La dimisión

No estaría mal dimitir durante cinco días, poder desocuparme del todo, abandonar el trabajo no teniendo claro si lo más recomendable para mi salud mental es volver como hizo el presidente Sánchez. Desde que el presidente del Gobierno de España anunció que se retiraba al calor de la soledad de su palacio para pensar en su futuro laboral, no hay día que pase en el que no sienta unas ganas locas de marcarme un Pedro Sánchez, un irme un poco pero no del todo, ideando un amago de marcha definitiva y para siempre acompañada de manifestaciones de lealtad y cariño, tantas, que dudaría si las merezco. Da igual.
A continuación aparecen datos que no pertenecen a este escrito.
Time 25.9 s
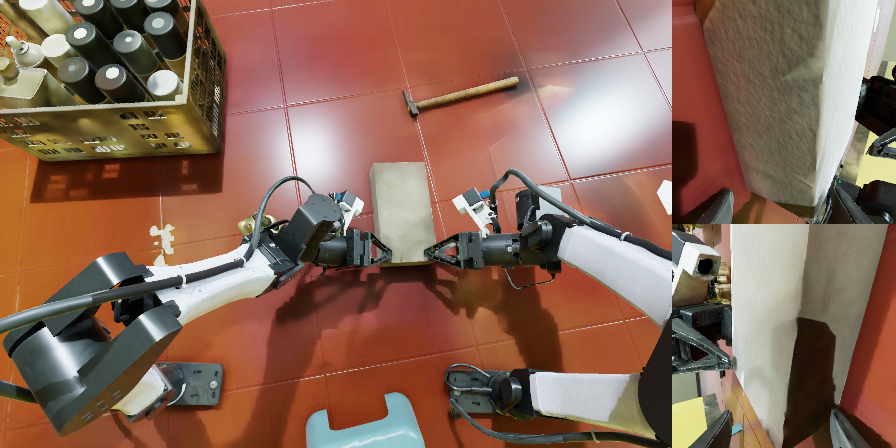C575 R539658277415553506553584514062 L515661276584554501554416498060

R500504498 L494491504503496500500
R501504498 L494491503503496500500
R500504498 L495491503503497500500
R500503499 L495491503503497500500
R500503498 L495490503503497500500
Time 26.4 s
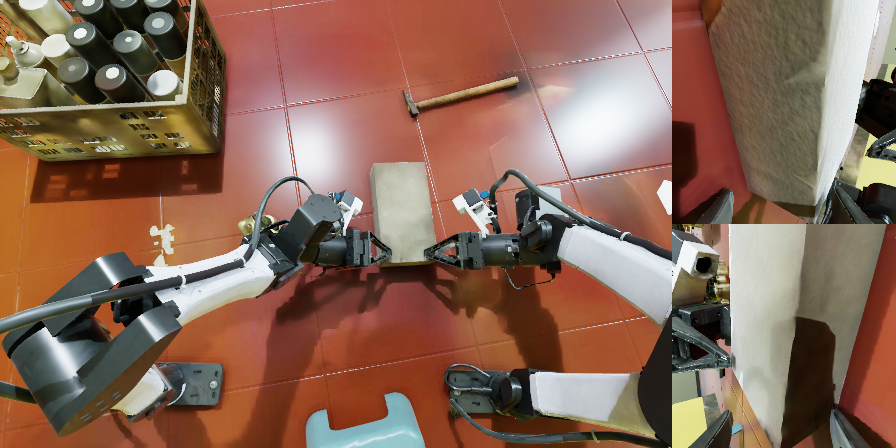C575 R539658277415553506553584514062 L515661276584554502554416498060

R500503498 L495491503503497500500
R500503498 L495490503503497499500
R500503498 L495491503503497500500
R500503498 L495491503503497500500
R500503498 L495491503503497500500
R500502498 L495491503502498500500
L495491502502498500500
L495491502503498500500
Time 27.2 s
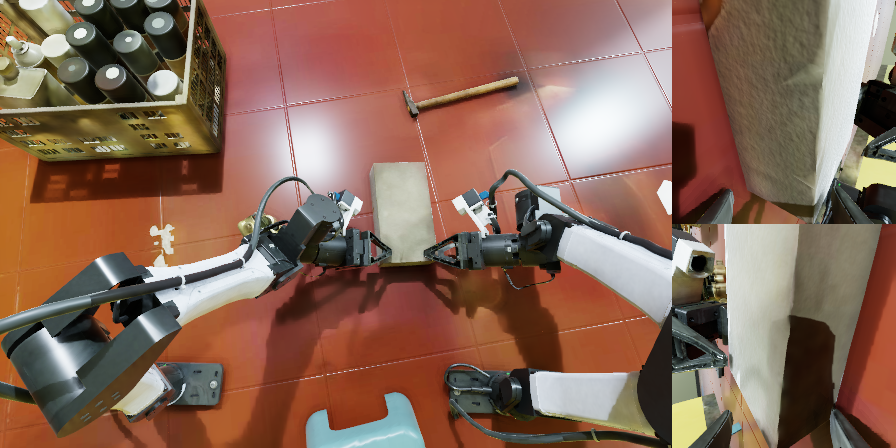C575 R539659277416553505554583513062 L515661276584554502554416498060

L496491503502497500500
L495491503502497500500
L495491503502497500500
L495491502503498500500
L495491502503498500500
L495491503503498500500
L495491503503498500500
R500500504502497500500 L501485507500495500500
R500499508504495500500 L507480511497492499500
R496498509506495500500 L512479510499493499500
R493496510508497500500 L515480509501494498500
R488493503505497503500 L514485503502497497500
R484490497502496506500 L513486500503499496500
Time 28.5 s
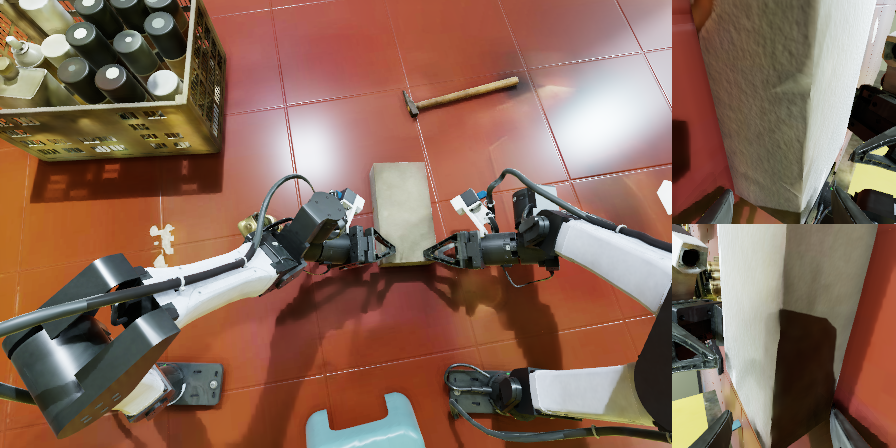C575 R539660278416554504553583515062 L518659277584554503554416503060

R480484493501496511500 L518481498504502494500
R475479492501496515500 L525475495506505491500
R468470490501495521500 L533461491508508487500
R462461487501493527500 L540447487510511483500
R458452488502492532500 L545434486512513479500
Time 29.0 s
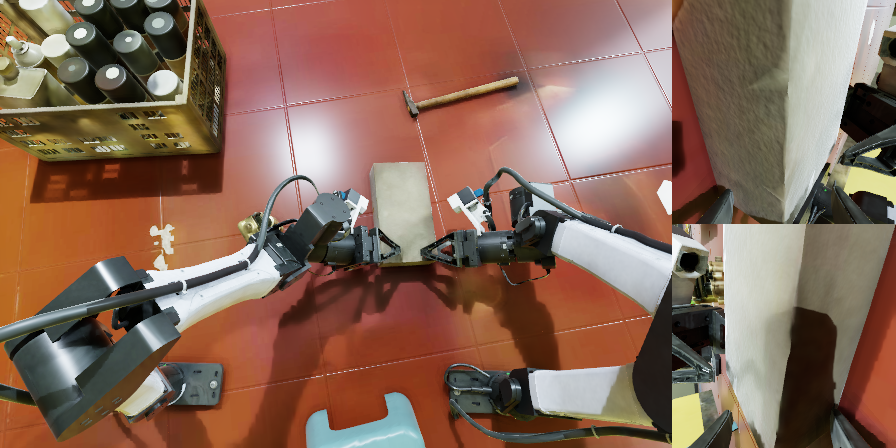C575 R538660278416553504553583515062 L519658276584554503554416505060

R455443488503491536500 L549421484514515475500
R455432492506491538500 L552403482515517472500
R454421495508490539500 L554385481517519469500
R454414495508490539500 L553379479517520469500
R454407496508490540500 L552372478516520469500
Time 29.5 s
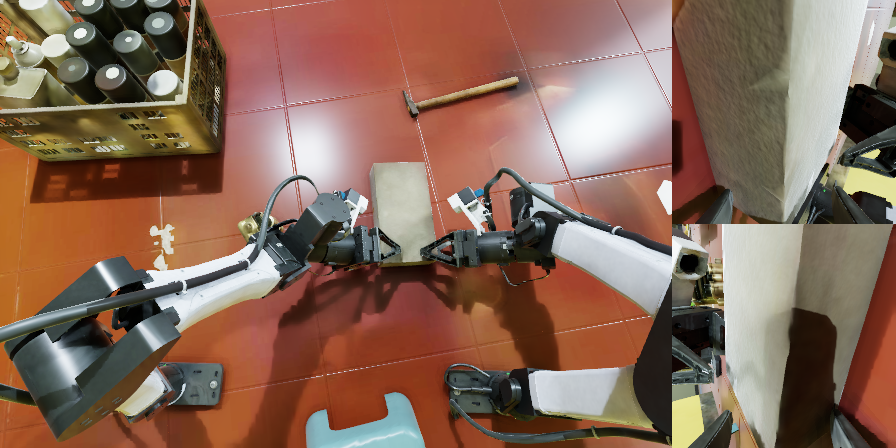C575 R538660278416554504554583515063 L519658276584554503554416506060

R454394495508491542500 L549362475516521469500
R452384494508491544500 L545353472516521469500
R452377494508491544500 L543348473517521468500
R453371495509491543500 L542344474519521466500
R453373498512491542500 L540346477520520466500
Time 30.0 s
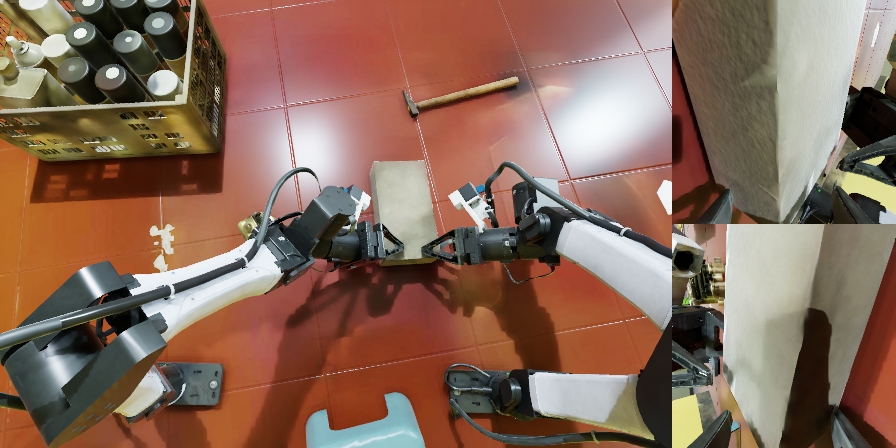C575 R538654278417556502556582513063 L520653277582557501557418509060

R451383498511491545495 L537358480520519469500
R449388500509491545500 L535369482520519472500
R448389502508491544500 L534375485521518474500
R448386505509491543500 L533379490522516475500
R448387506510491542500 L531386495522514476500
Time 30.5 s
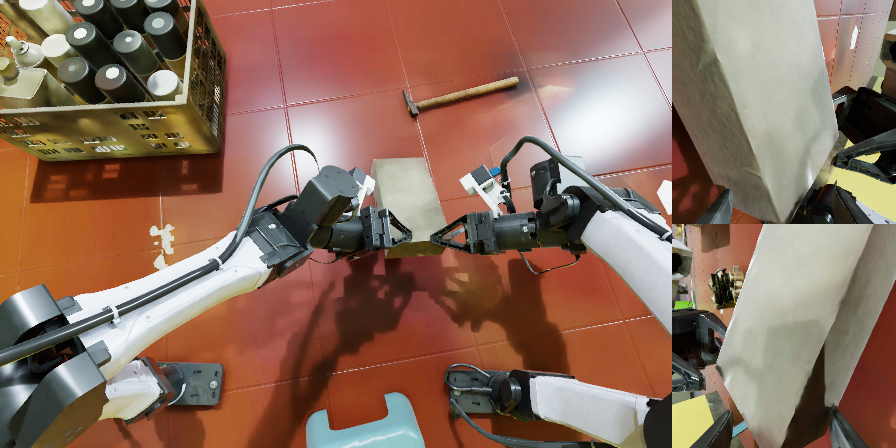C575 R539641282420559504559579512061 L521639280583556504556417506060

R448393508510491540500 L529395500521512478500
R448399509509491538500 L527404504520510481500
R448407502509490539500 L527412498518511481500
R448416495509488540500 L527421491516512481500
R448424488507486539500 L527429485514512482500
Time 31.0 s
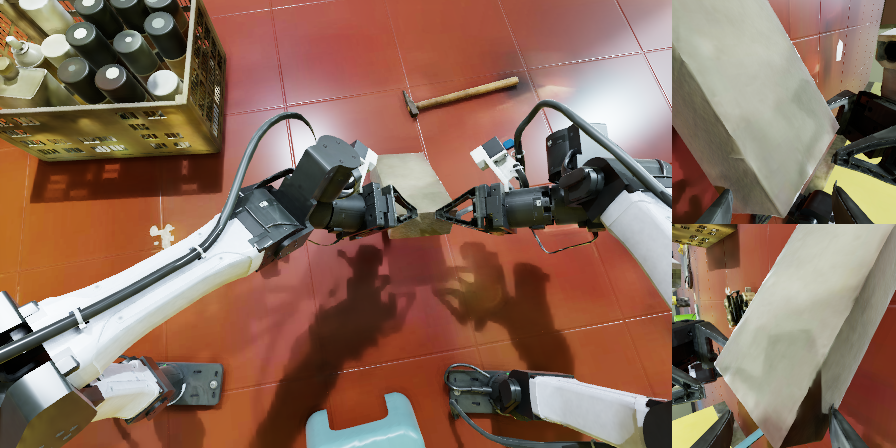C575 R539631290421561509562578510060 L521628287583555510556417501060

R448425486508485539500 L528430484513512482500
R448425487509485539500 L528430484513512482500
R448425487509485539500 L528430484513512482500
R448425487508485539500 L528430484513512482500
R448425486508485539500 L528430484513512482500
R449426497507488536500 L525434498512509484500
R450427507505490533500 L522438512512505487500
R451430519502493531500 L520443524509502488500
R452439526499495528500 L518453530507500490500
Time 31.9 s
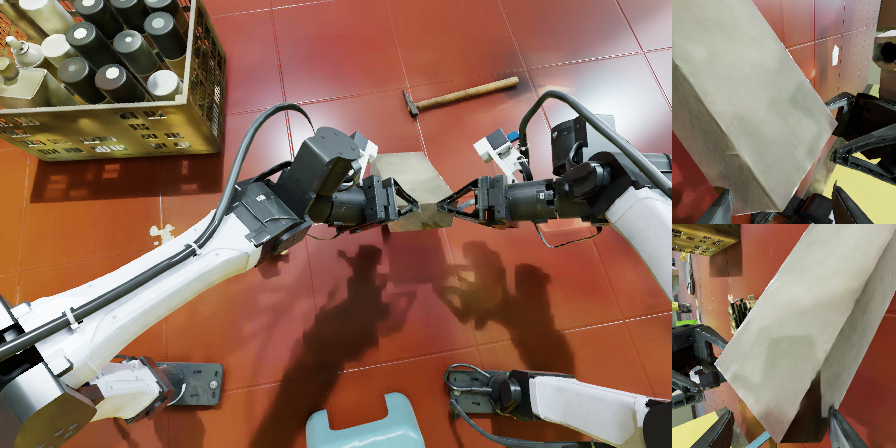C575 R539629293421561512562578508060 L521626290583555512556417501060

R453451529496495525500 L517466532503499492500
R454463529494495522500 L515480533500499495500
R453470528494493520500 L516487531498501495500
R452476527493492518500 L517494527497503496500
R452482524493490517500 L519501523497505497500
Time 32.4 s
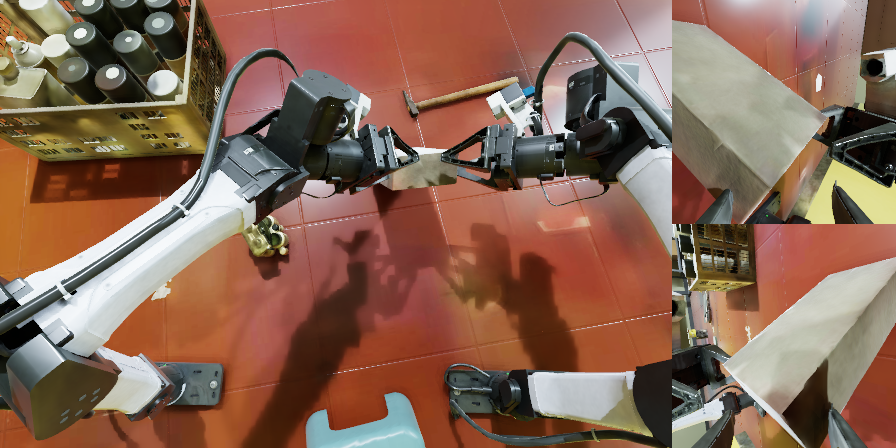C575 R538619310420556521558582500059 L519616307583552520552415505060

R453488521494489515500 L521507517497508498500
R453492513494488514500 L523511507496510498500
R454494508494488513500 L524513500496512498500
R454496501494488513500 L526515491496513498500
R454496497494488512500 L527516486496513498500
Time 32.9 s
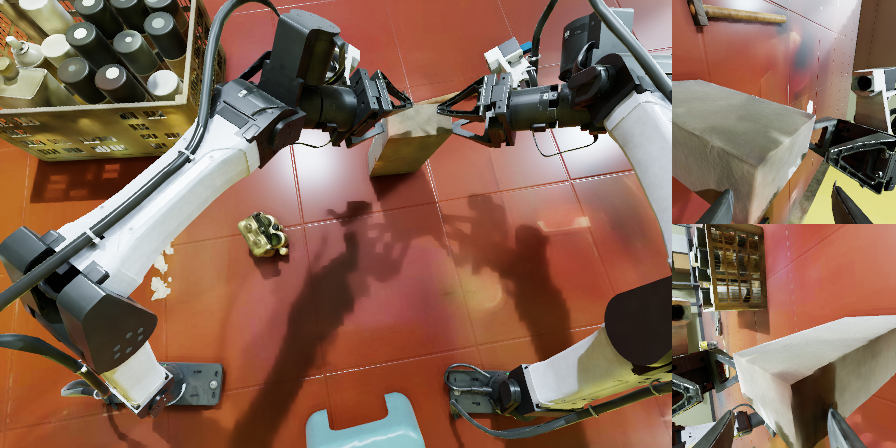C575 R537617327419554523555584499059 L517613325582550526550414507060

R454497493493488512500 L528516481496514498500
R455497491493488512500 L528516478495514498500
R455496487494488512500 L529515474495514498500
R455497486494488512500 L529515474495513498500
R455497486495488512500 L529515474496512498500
Lo que importa es cuantificar el amor en número de miles de personas que corean tu nombre en las calles pidiendo que no te vayas o en los patios de vecinos del WhatsApp (en este caso unas pocas decenas) para los que no somos presidentes del Gobierno.

Alejarnos cinco días de los amigos y de la familia, de los chats cibernéticos, de esa tortura contemporánea representada en la maldad ruidosa de los despertadores que suenan al compás de las primeras luces del alba. Dimitir de los pelmazos, de los jefes de las cuadrillas de subordinados que no son ni serán nunca jefes de nada ni de nadie. Dimitir hasta de las lecturas, de la escritura, del fútbol. Abandonarse, haciendo un amago de despedida sin marcha atrás. Jugar a la duda es revolucionario en tiempos en los que se frecuenta, en exceso, el mal gusto de poseer la verdad innegable de las profundas convicciones que me alienan tanto como atrofian mi sentido del gusto por la vida.

Me gusta que el presidente del Gobierno del España diga que quiere marcharse. Doy por hecho la supuesta verdad de no aguantar más ante la proximidad del colapso de una mente que, aunque sea la del señor presidente, es mente humana también, a pesar de los estrategas políticos del bar de la esquina, que aseguran, que todo es una jugada maquiavélica propia de un ser humano retorcido.

Voy más lejos. La dimisión masiva de la sociedad es la solución. Dimitir de nosotros mismos nos catapultaría a una gloria histórica y vanguardista. Tendríamos en adquisición perpetua el título oficial de revolucionarios y el mundo se partiría en dos como un melón abierto, viajando al núcleo central de la Tierra para descubrir la razón por la que somos, la mayor parte del tiempo, tan egocéntricos e idiotas.

Escribo esta columna en Madrid, son las 23 horas de un domingo lluvioso y estoy en la habitación confortable de un hotel, pasando absolutamente de todo menos de las funciones básicas que toda persona debe procurar cuidar para mantener un relativo orden mental: comer, beber, parlotear con los amigos y dormir. No me acuerdo ni dónde trabajo ni dónde vivo, porque aquí, en Madrid, soy otro. Soy el de verdad. El rodillo de la vulgaridad cotidiana dejó de rodar. Gracias. Alabado sea el Señor.

Me siento Pedro Sánchez pero sin Moncloa. Me río del drama que mantiene vivos a los ofendidos, y de mí, cuando he sido uno de ellos. La vida es libertad para decidir hundirse y levantarse y para mandar al carajo las reiteradas soflamas de la cultura cursi del esfuerzo y el reto y a quienes la componen y la defienden. Me limito a hacer cosas más útiles como perder un poco el tiempo y entrar en la caja de sorpresas del Instagram, en la que veo la mediocre instrumentalización que un alcalde de pueblo hace de un éxito deportivo. Es el colmo de la imaginación agotada que sugiere en mi cabeza pensante una idea inquietante: quedarme en Madrid. Quedarme en la capital del reino sería una monstruosa dimisión, la mayor fiesta jamás soñada, el absurdo del caos y la muerte anímica pagada a plazos. Todo con tal de no volver a una isla como La Palma en la que el tedio es una tradición y la horterada política, continua y pertinaz, ocurre la mayor parte del tiempo. Dejadme en paz que voy a dimitir después de cinco días, os lo juro que dimito y esta vez no vuelvo.